En el complejo mundo de la justicia no todo es reformable. No se puede tirarlo todo abajo, como pretenden algunos. El poder judicial del Estado, en línea directa con las teorías de Publius, debe seguir siendo un contrapeso para equilibrar a los demás poderes y preservar el Estado de Derecho, y, en particular, para garantizar a los individuos la efectividad del disfrute de sus derechos fundamentales. Para hacer todo esto, es necesario, como mínimo, garantizar el mantenimiento (o la conquista, en el caso de Salta) de características invariables y específicas de la justicia, como la independencia de los jueces y el principio de que los individuos deben ser capaces en todo momento de acceder a un tribunal para resolver las disputas legales que les afectan.
Por todo lo que está sucediendo en nuestro entorno, no es descabellado afirmar que hoy el judicial es la verdadera estrella entre los poderes del Estado, el que más cambios necesita para sostener el edificio democrático y evitar su creciente deterioro a causa de unos intereses políticos que parecen no tener razón ni medida en sus ambiciones hegemónicas.

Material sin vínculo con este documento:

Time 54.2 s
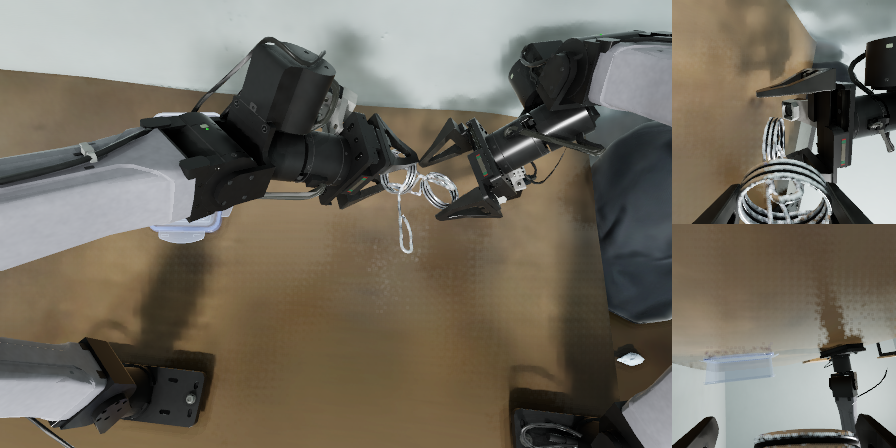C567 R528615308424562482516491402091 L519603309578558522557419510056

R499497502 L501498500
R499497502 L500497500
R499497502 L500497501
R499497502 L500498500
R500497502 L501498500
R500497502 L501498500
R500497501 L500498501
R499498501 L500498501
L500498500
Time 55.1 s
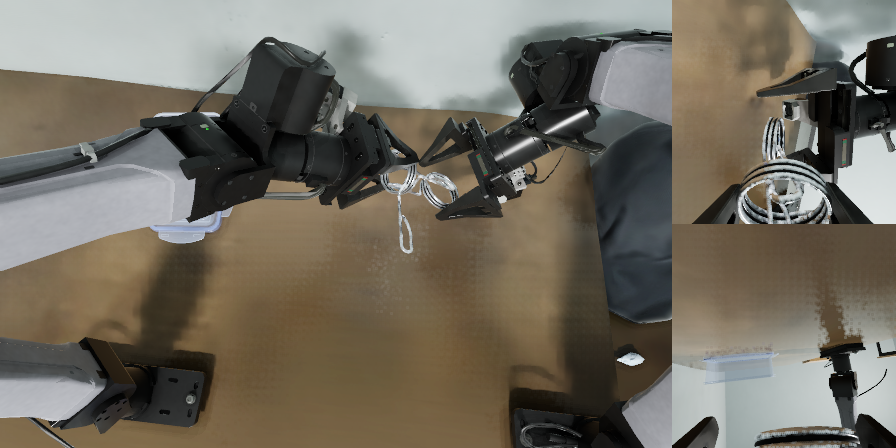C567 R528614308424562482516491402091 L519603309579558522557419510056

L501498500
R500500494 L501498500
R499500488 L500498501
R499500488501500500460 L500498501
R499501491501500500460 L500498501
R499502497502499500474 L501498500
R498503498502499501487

Y si en otros países del mundo esta antigua institución se encuentra en vías de convertirse en un baluarte de la racionalidad frente los apetitos iliberales de los poderes políticos y económicos, no hay ninguna razón que justifique que en Salta miremos para otro lado y sigamos tolerando prácticas y corruptelas que son propias de una época ya superada, y sobre todo, que sigamos abriendo las puertas de una institución que es clave para nuestra vida democrática y pacífica a personas sin cualidades, sin convicciones democráticas y sin compromisos con sus semejantes.